MLC3 regulatory elements are transcriptionally active in chicken skeletal muscle but not cardiac muscle primary cultures. Cardiac (A, A') and skeletal (B, B') muscle chick primary cultures were co-transfected with the MLC3 lentiviral construct and a CAG-GFP reporter construct. Three independent experiments were carried out and a representative field is shown. A, B: GFP fluorescence A'B': X-gal staining of primary cultures. Large myotubes are stained in B'.

Figure 3

Southern blot analysis of transgenic G₁ chickens. Genomic DNA from birds containing the MLZ proviral sequences were analysed for integration events by digestion with HindIII (left) or Sph1 (right) to generate junction fragments. The number of G₁ birds generating identical junction fragments is indicated.

Figure 4

Transgene expression is limited to skeletal muscle. Top: Protein samples from various tissues were analysed by ELISA for the presence of β-galactosidase.
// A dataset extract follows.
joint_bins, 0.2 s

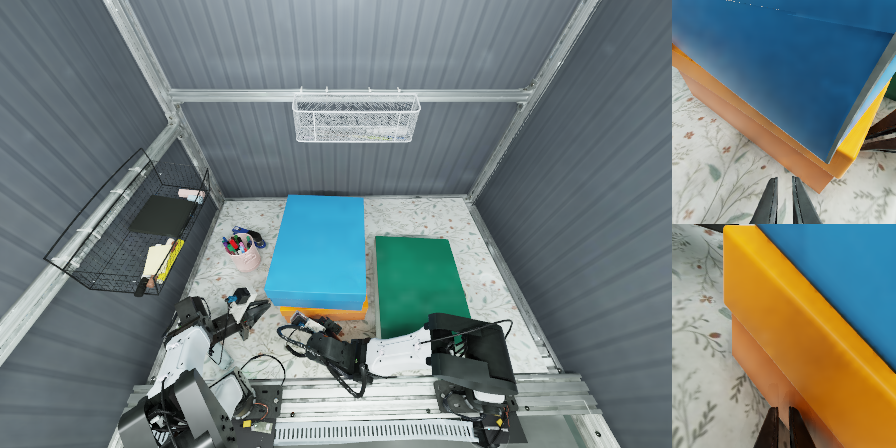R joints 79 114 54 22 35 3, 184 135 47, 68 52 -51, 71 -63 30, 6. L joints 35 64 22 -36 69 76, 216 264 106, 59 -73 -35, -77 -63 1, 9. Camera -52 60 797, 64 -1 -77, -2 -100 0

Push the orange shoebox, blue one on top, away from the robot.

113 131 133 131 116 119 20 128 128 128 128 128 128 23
Each data point is the average of two independent assays on tissues from one transgenic bird for each line. Birds were a minimum of four months of age when assayed. Line 76 is not visible on the graph due to the low expression levels of this line. Bottom: Sections from various tissues of the same birds were stained for β-galactosidase activity. A) Transgenic breast muscle. B) Transgenic leg muscle. C) Immunofluorescence of the endogenous MLC1 and 3 protein D) Control breast muscle. E) Transgenic atrium. F) Transgenic ventricle. Staining in skin appears to be in striated muscles associated with feather tracts. Scale bars, 0.5 mm.

Figure 5

Transgene expression is restricted to fast skeletal muscle fibres and is expressed in a similar fibre type as the endogenous locus. A) A section from an interior leg muscle of a transgenic chicken was stained for β-galactosidase activity. The animal was at least four months old when assayed. B) A serial section to the one above was immuno-stained for fast (red) and slow (green) muscle isoforms. Fibres that are negative for β-galactosidase are labelled with an antibody to slow muscle. C) A section from an interior leg muscle of a second line of transgenic chicken was stained for β-galactosidase activity. D) A serial section to the one above was immuno-stained for MLC1 and 3 muscle isoforms (green). Fibres that are negative for β-galactosidase do not express MLC1 and 3. White arrows indicate corresponding myofibres. Scale bars, 0.1 mm.

Figure 6

Transgene expression in the forming chicken embryo. Transgenic and control embryos were stained for of β-galactosidase activity. A) Transgenic and (B) control embryos at day 3 of development. C) Higher magnification of the embryo in (A) to show staining in the forming myotome. D) Transcripts from the endogenous locus at day 3 are revealed by in situ hybridisation for both MLC1 and 3. E) Transgenic and (F) control embryos at day 10 of development. Arrow, myotome.